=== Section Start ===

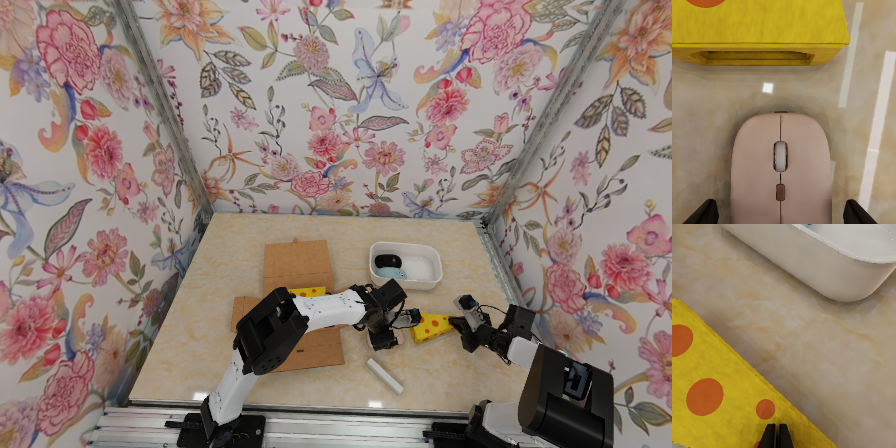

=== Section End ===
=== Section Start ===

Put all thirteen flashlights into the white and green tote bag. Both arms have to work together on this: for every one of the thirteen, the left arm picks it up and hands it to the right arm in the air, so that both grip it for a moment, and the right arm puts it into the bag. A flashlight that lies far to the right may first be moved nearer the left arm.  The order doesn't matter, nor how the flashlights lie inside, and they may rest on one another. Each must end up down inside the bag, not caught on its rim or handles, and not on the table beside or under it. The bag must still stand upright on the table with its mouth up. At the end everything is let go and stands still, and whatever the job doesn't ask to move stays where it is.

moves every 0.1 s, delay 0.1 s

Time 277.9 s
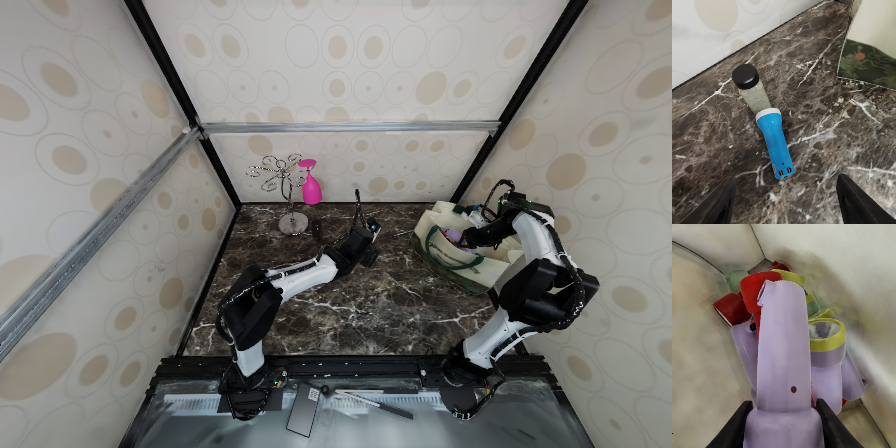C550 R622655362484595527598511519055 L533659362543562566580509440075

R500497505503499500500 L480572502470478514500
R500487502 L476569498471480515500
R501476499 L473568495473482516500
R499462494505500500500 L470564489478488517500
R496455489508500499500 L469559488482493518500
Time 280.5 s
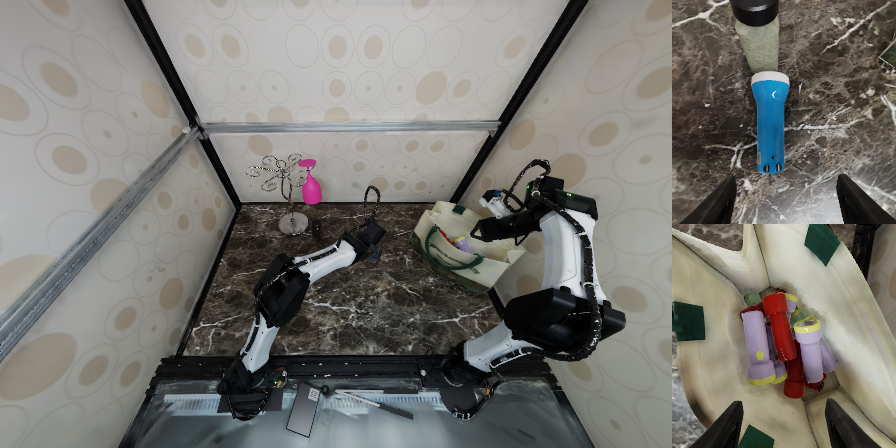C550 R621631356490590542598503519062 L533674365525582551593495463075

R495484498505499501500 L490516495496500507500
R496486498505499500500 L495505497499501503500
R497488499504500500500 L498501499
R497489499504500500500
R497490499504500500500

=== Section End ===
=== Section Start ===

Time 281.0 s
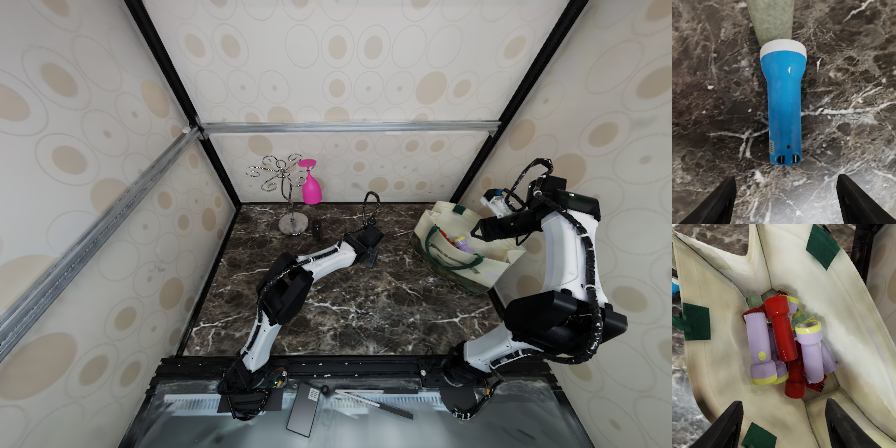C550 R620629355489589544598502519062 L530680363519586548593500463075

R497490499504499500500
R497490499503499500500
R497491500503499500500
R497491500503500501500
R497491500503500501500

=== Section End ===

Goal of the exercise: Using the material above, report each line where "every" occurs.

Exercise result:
Put all thirteen flashlights into the white and green tote bag. Both arms have to work together on this: for every one of the thirteen, the left arm picks it up and hands it to the right arm in the air, so that both grip it for a moment, and the right arm puts it into the bag. A flashlight that lies far to the right may first be moved nearer the left arm.  The order doesn't matter, nor how the flashlights lie inside, and they may rest on one another. Each must end up down inside the bag, not caught on its rim or handles, and not on the table beside or under it. The bag must still stand upright on the table with its mouth up. At the end everything is let go and stands still, and whatever the job doesn't ask to move stays where it is.
moves every 0.1 s, delay 0.1 s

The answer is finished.